Sripali Weerakkody

Personal information
- Full name: Sripali Shiromala Weerakkody
- Born: 7 January 1986 (age 40) Kirindiwela, Sri Lanka
- Batting: Left-handed
- Bowling: Right-arm medium
- Role: Bowler

International information
- National side: Sri Lanka;
- ODI debut (cap 37): 1 December 2006 v Pakistan
- Last ODI: 16 September 2018 v India
- T20I debut (cap 11): 12 June 2009 v Pakistan
- Last T20I: 14 November 2018 v Bangladesh

Domestic team information
- 2003–2007: Kandyan Ladies Cricket Club
- 2008–2009: Slimline Sports Club Women
- 2009–present: Colts Cricket Club Women

Career statistics
| Competition | ODI | T20I |
| Matches | 89 | 58 |
| Runs scored | 722 | 209 |
| Batting average | 12.66 | 7.20 |
| 100s/50s | 0 | 0/0 |
| Top score | 29* | 17 |
| Balls bowled | 3,046 | 909 |
| Wickets | 58 | 31 |
| Bowling average | 35.62 | 29.32 |
| 5 wickets in innings | 0 | 0 |
| 10 wickets in match | 0 | 0 |
| Best bowling | 3/19 | 3/23 |
| Catches/stumpings | 13/0 | 1/0 |

Medal record
Representing Sri Lanka
Women's Cricket
Asian Games
| Bronze medal – third place | 2014 Incheon | Team |
- Source: ESPNcricinfo, 22 July 2020

= Sripali Weerakkody =

Sri Lankan cricketer (born 1986)

Sripali Shiromala Weerakkody (born 7 January 1986) is a Sri Lankan former cricketer who played in 89 Women's One Day Internationals and 58 Women's Twenty20 Internationals for her country.

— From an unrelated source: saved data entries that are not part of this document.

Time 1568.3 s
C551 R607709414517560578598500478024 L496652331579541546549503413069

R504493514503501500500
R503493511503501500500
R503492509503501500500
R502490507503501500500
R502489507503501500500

On 20 August 2007, she broke the record for the highest score in Women's List-A cricket, when she scored 271* for Kandyan Ladies Cricket Club against Pushpadana Ladies. She played as a medium-pace bowler. Weerakkody was a member of Sri Lanka's 2014 Asian Games bronze medal-winning team.

In October 2018, she was named in Sri Lanka's squad for the 2018 ICC Women's World Twenty20 tournament in the West Indies. In July 2020, she announced her retirement from international cricket.